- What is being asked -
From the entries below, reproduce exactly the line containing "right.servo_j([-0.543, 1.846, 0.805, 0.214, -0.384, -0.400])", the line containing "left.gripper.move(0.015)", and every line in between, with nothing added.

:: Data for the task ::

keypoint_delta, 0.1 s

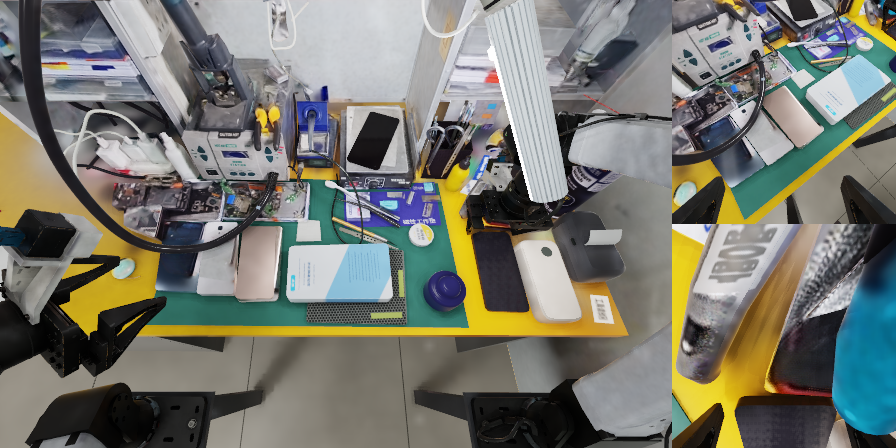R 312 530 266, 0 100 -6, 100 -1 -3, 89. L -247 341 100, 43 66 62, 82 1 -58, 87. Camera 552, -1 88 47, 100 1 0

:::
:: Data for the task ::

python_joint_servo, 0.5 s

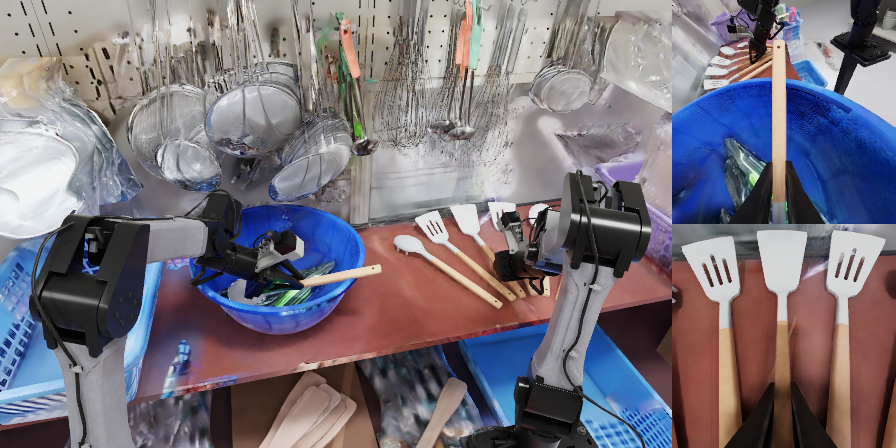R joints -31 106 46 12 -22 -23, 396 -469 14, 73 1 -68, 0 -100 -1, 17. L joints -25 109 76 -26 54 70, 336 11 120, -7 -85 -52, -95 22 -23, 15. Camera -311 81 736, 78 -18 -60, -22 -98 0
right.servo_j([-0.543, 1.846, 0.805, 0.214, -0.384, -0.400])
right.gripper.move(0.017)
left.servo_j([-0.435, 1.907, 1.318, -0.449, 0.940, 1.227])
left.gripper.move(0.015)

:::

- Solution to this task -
right.servo_j([-0.543, 1.846, 0.805, 0.214, -0.384, -0.400])
right.gripper.move(0.017)
left.servo_j([-0.435, 1.907, 1.318, -0.449, 0.940, 1.227])
left.gripper.move(0.015)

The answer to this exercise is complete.